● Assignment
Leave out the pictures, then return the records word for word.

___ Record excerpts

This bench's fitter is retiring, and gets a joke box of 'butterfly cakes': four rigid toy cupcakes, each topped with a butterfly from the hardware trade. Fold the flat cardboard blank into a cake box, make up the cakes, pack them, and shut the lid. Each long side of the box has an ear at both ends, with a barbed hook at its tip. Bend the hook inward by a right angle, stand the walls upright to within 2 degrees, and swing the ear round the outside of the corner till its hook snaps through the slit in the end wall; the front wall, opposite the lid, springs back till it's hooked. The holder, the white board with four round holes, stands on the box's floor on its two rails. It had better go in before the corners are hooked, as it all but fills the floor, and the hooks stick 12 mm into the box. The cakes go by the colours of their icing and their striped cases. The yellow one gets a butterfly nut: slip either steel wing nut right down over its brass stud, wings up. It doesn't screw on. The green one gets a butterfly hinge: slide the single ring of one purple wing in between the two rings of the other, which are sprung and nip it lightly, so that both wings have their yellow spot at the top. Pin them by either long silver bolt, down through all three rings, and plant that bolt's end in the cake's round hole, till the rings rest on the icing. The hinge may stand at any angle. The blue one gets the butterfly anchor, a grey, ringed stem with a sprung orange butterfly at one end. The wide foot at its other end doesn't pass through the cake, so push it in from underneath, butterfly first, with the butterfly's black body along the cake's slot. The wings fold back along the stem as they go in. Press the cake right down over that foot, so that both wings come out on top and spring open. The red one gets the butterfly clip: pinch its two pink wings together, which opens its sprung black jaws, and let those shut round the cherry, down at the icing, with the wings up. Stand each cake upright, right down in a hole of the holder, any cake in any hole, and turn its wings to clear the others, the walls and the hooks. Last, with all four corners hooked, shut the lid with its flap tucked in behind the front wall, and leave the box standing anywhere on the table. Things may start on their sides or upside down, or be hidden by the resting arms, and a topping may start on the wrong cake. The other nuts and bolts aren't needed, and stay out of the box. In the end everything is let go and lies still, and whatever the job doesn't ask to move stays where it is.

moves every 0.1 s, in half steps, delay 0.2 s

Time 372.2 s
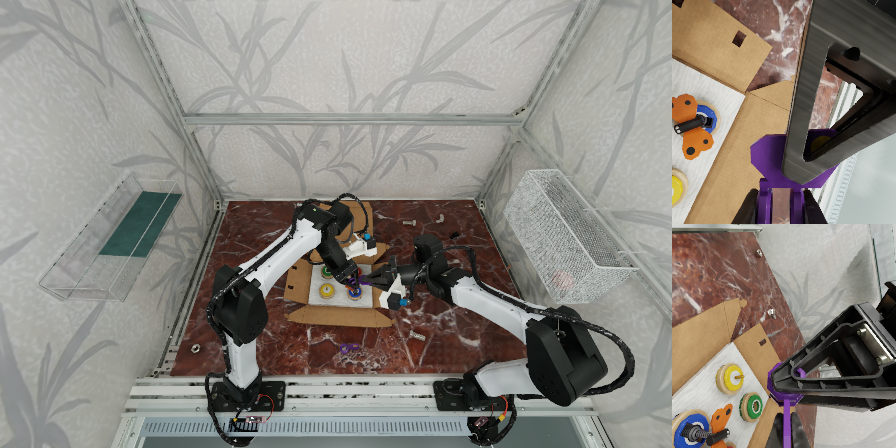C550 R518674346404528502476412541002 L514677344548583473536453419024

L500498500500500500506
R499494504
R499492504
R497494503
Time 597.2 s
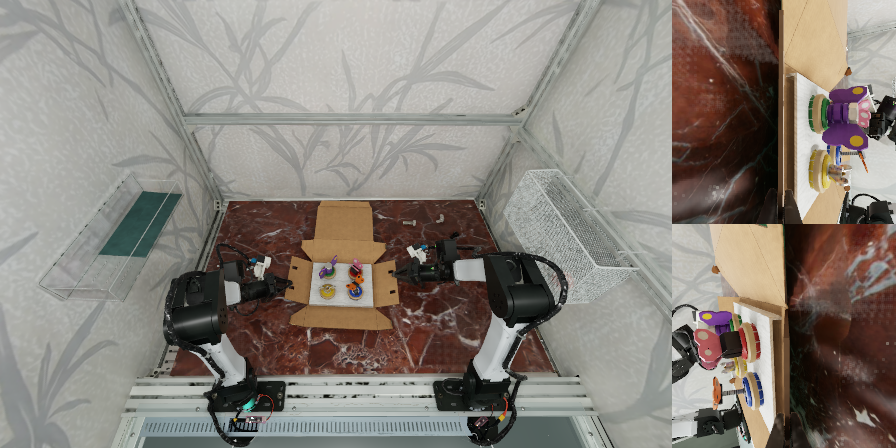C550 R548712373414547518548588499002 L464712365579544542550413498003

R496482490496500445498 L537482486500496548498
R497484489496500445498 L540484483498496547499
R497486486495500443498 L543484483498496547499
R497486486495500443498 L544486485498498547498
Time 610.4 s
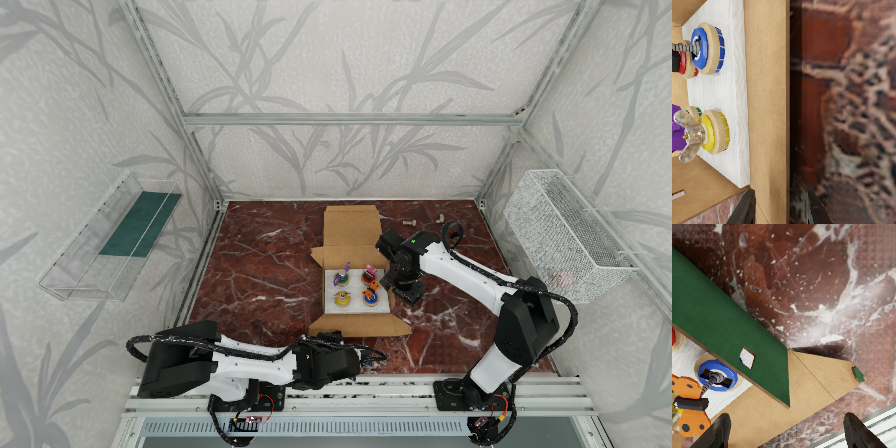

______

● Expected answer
This bench's fitter is retiring, and gets a joke box of 'butterfly cakes': four rigid toy cupcakes, each topped with a butterfly from the hardware trade. Fold the flat cardboard blank into a cake box, make up the cakes, pack them, and shut the lid. Each long side of the box has an ear at both ends, with a barbed hook at its tip. Bend the hook inward by a right angle, stand the walls upright to within 2 degrees, and swing the ear round the outside of the corner till its hook snaps through the slit in the end wall; the front wall, opposite the lid, springs back till it's hooked. The holder, the white board with four round holes, stands on the box's floor on its two rails. It had better go in before the corners are hooked, as it all but fills the floor, and the hooks stick 12 mm into the box. The cakes go by the colours of their icing and their striped cases. The yellow one gets a butterfly nut: slip either steel wing nut right down over its brass stud, wings up. It doesn't screw on. The green one gets a butterfly hinge: slide the single ring of one purple wing in between the two rings of the other, which are sprung and nip it lightly, so that both wings have their yellow spot at the top. Pin them by either long silver bolt, down through all three rings, and plant that bolt's end in the cake's round hole, till the rings rest on the icing. The hinge may stand at any angle. The blue one gets the butterfly anchor, a grey, ringed stem with a sprung orange butterfly at one end. The wide foot at its other end doesn't pass through the cake, so push it in from underneath, butterfly first, with the butterfly's black body along the cake's slot. The wings fold back along the stem as they go in. Press the cake right down over that foot, so that both wings come out on top and spring open. The red one gets the butterfly clip: pinch its two pink wings together, which opens its sprung black jaws, and let those shut round the cherry, down at the icing, with the wings up. Stand each cake upright, right down in a hole of the holder, any cake in any hole, and turn its wings to clear the others, the walls and the hooks. Last, with all four corners hooked, shut the lid with its flap tucked in behind the front wall, and leave the box standing anywhere on the table. Things may start on their sides or upside down, or be hidden by the resting arms, and a topping may start on the wrong cake. The other nuts and bolts aren't needed, and stay out of the box. In the end everything is let go and lies still, and whatever the job doesn't ask to move stays where it is.

moves every 0.1 s, in half steps, delay 0.2 s

Time 372.2 s
C550 R518674346404528502476412541002 L514677344548583473536453419024

L500498500500500500506
R499494504
R499492504
R497494503
Time 597.2 s
C550 R548712373414547518548588499002 L464712365579544542550413498003

R496482490496500445498 L537482486500496548498
R497484489496500445498 L540484483498496547499
R497486486495500443498 L543484483498496547499
R497486486495500443498 L544486485498498547498
Time 610.4 s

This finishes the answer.